赤ちゃんと同じ方向へ切開するため赤ちゃんを取り出しやすく、緊急帝王切開の場合に多く選択される切開方法です。
傷跡が目立ちやすい縦切開ですが、お腹の筋肉や腱は縦方向に走っているので治りが早いのが特徴です。
*横切開*
アンダーヘアの上あたりを横方向へ切る方法です。
傷跡が目立ちにくいのがメリットですが、手術に少し時間がかかります。
どちらの切開方法になるかは母子の状態や病院の方針などによって異なりますが、通常は横に切開します。
帝王切開の傷跡
帝王切開の傷跡はいつ頃治るのでしょうか?
手術から3日ほどは炎症がおこり痛みもピークですが傷口自体はふさがってきます。
その後傷口の下では新しい細胞が増殖して傷を埋めていきますが、この過程で赤く盛り上がったりかゆみが出てくることがあります。
約3週間が経つ頃には細胞の増殖が落ち着き、かゆみなども引いてきます。
そして経過に問題がなければ約1年をかけて目立ちにくい白い傷跡になっていきます。
ただし、なかには肥厚性瘢痕やケロイドと呼ばれる赤く盛り上がった状態になり、傷跡が残りかゆみや引きつれの原因になることがあります。
傷跡が目立つNG行動!
お腹は傷あとが残りやすく、ケロイドについては体質も影響すると考えられていますが、その中でもやってはいけないNG行動があります。
【傷あとが目立つNG行動】
- 傷あとへの刺激
- 衣服との摩擦
- 乾燥
目立つ傷跡を残さないようにするためには、ケロイドにならないように手術後の早いタイミングからケアをすること、NG行動をとらないようにすることが大切です。
傷あとへの直接の刺激だけでなく、周りの皮膚が引っ張られることでも炎症がおきます。
また衣服の摩擦による刺激や乾燥も傷を悪化させる原因となりますので、傷あとを保護しつつ動かさないようにすることが大切です。
これらの刺激から傷あとを保護するために傷あと専用のテープもありますので、上手く活用してみるとよいでしょう。
二人目の出産も帝王切開?
一度帝王切開で出産すると、次も帝王切開となるのでしょうか?
これは帝王切開をした理由などによって異なります。
たとえば、一度目の帝王切開がママ側に原因があった場合は二人目も帝王切開となるケースが多くなります。

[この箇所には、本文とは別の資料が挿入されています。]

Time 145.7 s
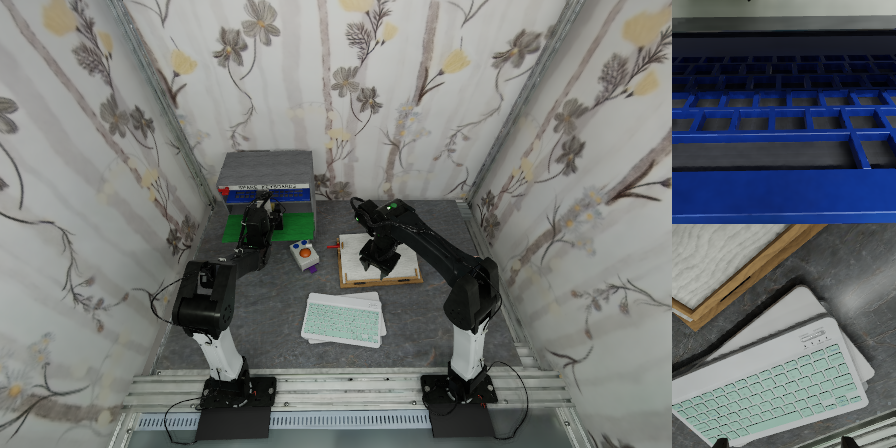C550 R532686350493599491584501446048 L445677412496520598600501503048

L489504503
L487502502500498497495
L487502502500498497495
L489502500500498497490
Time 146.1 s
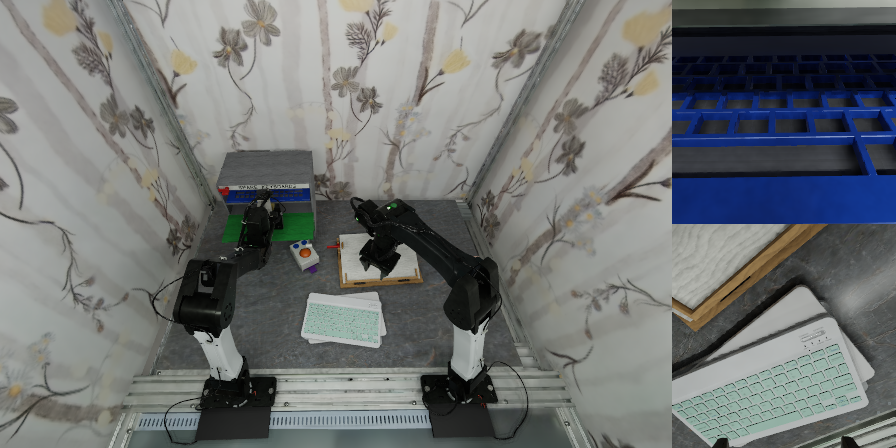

経腟分娩が可能な場合でも、一度子宮を切開しているためその部分が弱くなり子宮破裂のリスクが高くなっています。
安全を考慮して一人目の出産が帝王切開なら二人目もそうすることが多くなりますが、経腟分娩が可能な場合もありますので、どうしても希望があるのなら医師にご相談してみてください。
帝王切開の費用
帝王切開にはいくらくらいの費用がかかるのでしょうか?
自然分娩と比べて入院日数が長くなるだけでなく、手術にかかる費用も増えるためかなり高額になりそうなイメージがあるのではないでしょうか。

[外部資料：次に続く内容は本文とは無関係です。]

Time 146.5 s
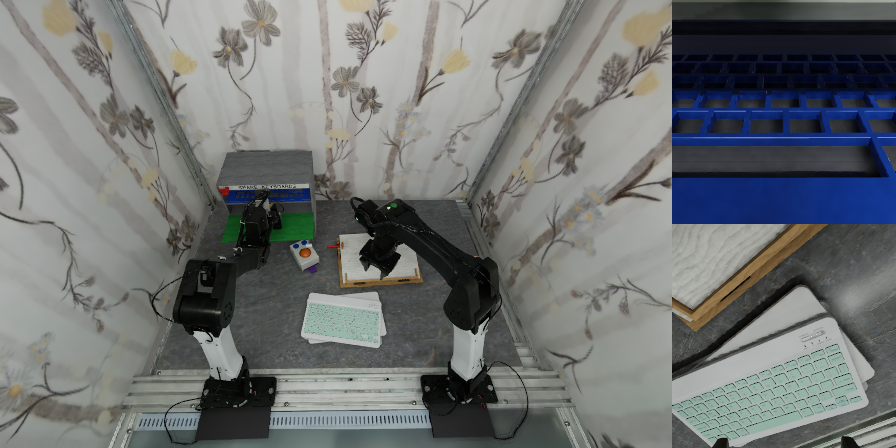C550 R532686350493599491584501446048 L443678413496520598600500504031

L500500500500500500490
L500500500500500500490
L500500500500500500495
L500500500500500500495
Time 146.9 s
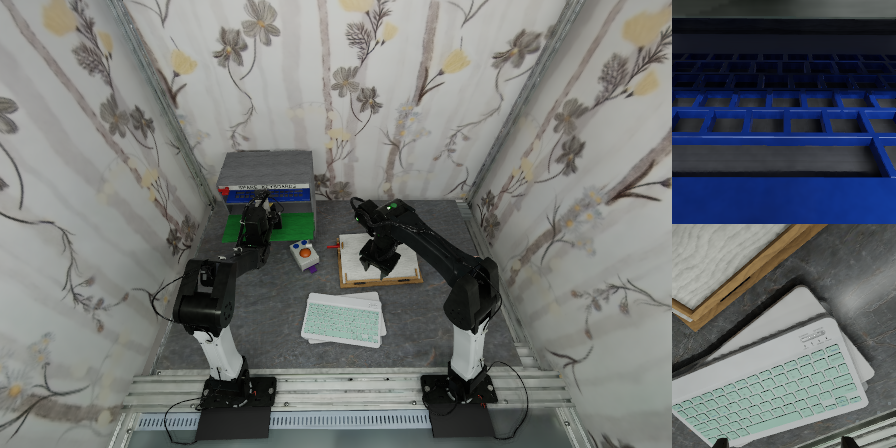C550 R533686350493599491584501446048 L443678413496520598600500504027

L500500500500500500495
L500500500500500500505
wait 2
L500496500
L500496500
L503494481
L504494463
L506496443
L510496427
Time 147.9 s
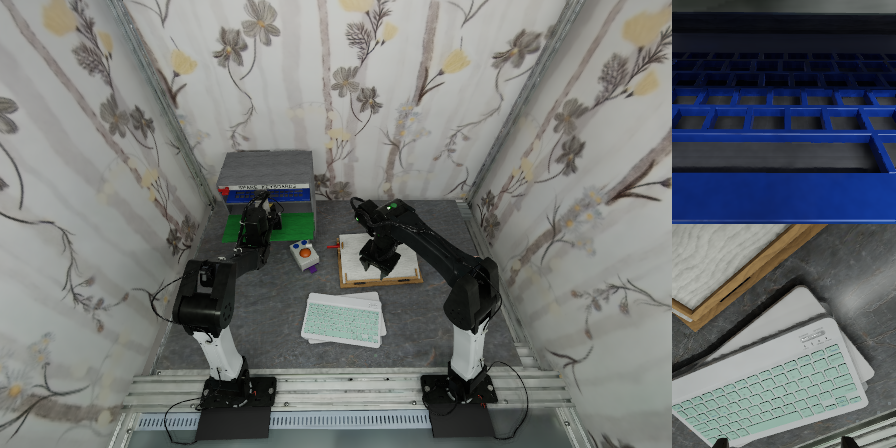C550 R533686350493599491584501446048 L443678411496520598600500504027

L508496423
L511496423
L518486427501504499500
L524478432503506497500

分娩にかかる費用は地域差があるほか利用できる給付金制度や保険の加入状況などによって戻ってくる金額が異なりますので一概には言えません。
一般的には帝王切開では自然分娩より10万円程度負担額が増えるイメージです。
出産は病気ではないため自然分娩の場合は保険適用外になり、入院・分娩にかかる費用は全国平均でおよそ50万円程度になります。

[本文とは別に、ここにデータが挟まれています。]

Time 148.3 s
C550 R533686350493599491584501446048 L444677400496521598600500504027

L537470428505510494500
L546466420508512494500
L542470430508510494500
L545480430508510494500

ただし出産育児一時金として子ども一人につき42万円がもらえ、これは自然分娩でも帝王切開でも同じです。
帝王切開では入院日数が長く手術にともなう費用も増えますが、保険がきくため3割負担となります。
さらに一定の金額を超えた場合は高額療養費制度も適用されるため、戻ってくる金額が多くなります。
まとめ
帝王切開は自然分娩ではリスクが高いと判断された場合に実施され、準備を整えて管理ができるため結果として母子ともに安全性を高めることができます。
出産方法にこだわらず、生まれてきた赤ちゃんと大切な時間を過ごしてくださいね。